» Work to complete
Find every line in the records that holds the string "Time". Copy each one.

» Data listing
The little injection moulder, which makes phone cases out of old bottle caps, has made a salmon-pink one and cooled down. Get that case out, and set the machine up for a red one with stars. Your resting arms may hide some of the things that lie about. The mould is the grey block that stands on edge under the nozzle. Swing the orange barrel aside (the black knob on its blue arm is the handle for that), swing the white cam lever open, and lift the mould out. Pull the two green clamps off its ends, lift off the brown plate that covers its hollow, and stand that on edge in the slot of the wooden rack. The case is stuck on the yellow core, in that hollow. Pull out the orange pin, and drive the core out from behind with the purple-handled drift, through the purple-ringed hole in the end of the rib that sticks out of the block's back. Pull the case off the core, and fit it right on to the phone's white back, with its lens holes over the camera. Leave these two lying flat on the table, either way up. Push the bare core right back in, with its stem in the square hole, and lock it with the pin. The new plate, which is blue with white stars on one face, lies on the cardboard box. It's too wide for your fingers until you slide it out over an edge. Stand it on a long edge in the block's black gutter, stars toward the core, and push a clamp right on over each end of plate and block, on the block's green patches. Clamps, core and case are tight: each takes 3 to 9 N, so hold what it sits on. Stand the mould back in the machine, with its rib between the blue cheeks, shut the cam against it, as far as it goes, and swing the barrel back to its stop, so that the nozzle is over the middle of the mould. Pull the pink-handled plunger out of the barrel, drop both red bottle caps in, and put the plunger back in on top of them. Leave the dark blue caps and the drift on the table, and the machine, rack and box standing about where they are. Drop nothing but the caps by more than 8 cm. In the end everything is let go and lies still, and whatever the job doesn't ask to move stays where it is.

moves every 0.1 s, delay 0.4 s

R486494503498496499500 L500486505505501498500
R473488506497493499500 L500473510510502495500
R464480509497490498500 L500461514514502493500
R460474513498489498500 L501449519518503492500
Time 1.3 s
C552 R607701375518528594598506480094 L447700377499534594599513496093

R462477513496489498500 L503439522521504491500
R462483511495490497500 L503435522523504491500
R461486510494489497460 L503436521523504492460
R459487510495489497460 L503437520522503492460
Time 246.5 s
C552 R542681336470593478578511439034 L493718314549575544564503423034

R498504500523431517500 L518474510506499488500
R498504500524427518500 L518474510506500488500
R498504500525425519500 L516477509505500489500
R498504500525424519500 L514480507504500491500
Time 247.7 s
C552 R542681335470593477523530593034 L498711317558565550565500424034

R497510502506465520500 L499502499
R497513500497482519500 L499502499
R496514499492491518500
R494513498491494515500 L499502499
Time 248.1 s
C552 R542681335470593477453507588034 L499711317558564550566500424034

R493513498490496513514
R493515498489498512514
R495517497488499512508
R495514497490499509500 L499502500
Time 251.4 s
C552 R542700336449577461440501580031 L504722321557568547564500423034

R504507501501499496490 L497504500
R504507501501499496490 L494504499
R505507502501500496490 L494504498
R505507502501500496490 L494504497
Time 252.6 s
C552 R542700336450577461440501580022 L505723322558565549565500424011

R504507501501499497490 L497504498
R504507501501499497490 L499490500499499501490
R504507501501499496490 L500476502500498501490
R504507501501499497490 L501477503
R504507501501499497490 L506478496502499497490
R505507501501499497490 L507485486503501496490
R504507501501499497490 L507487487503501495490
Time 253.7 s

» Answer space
Time 1.3 s
Time 246.5 s
Time 247.7 s
Time 248.1 s
Time 251.4 s
Time 252.6 s
Time 253.7 s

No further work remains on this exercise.